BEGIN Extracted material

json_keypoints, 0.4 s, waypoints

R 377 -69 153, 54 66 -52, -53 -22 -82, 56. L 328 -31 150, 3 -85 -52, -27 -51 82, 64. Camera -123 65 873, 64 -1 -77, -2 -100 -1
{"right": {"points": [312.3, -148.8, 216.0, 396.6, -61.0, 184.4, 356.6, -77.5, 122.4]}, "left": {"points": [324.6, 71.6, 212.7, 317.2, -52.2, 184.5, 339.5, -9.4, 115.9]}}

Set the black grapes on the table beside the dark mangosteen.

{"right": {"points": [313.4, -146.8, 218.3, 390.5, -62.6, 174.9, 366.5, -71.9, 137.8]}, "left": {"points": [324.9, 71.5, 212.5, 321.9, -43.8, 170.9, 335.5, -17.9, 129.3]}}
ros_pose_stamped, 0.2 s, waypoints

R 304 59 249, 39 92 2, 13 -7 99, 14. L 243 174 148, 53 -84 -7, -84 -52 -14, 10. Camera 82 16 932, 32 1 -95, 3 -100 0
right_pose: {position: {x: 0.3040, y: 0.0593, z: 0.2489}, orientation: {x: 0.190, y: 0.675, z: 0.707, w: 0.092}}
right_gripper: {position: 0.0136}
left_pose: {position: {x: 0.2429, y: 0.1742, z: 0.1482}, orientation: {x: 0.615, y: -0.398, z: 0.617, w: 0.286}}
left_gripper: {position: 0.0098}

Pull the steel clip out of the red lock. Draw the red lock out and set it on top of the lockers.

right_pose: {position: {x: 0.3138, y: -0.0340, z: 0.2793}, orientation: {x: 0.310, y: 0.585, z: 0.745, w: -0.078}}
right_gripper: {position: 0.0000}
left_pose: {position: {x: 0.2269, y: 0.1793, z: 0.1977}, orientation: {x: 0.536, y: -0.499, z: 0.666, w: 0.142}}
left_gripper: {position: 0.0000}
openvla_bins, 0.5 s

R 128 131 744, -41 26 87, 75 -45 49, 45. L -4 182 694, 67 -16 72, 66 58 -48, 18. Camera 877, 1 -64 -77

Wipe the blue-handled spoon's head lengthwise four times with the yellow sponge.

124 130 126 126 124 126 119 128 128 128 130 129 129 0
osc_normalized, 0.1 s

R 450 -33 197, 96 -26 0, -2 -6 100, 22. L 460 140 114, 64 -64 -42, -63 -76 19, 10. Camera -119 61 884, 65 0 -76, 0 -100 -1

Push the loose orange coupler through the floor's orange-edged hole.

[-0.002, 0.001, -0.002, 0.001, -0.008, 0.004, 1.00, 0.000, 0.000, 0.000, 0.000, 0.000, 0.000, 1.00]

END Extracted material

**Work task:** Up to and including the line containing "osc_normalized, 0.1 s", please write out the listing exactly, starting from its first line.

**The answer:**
json_keypoints, 0.4 s, waypoints

R 377 -69 153, 54 66 -52, -53 -22 -82, 56. L 328 -31 150, 3 -85 -52, -27 -51 82, 64. Camera -123 65 873, 64 -1 -77, -2 -100 -1
{"right": {"points": [312.3, -148.8, 216.0, 396.6, -61.0, 184.4, 356.6, -77.5, 122.4]}, "left": {"points": [324.6, 71.6, 212.7, 317.2, -52.2, 184.5, 339.5, -9.4, 115.9]}}

Set the black grapes on the table beside the dark mangosteen.

{"right": {"points": [313.4, -146.8, 218.3, 390.5, -62.6, 174.9, 366.5, -71.9, 137.8]}, "left": {"points": [324.9, 71.5, 212.5, 321.9, -43.8, 170.9, 335.5, -17.9, 129.3]}}
ros_pose_stamped, 0.2 s, waypoints

R 304 59 249, 39 92 2, 13 -7 99, 14. L 243 174 148, 53 -84 -7, -84 -52 -14, 10. Camera 82 16 932, 32 1 -95, 3 -100 0
right_pose: {position: {x: 0.3040, y: 0.0593, z: 0.2489}, orientation: {x: 0.190, y: 0.675, z: 0.707, w: 0.092}}
right_gripper: {position: 0.0136}
left_pose: {position: {x: 0.2429, y: 0.1742, z: 0.1482}, orientation: {x: 0.615, y: -0.398, z: 0.617, w: 0.286}}
left_gripper: {position: 0.0098}

Pull the steel clip out of the red lock. Draw the red lock out and set it on top of the lockers.

right_pose: {position: {x: 0.3138, y: -0.0340, z: 0.2793}, orientation: {x: 0.310, y: 0.585, z: 0.745, w: -0.078}}
right_gripper: {position: 0.0000}
left_pose: {position: {x: 0.2269, y: 0.1793, z: 0.1977}, orientation: {x: 0.536, y: -0.499, z: 0.666, w: 0.142}}
left_gripper: {position: 0.0000}
openvla_bins, 0.5 s

R 128 131 744, -41 26 87, 75 -45 49, 45. L -4 182 694, 67 -16 72, 66 58 -48, 18. Camera 877, 1 -64 -77

Wipe the blue-handled spoon's head lengthwise four times with the yellow sponge.

124 130 126 126 124 126 119 128 128 128 130 129 129 0
osc_normalized, 0.1 s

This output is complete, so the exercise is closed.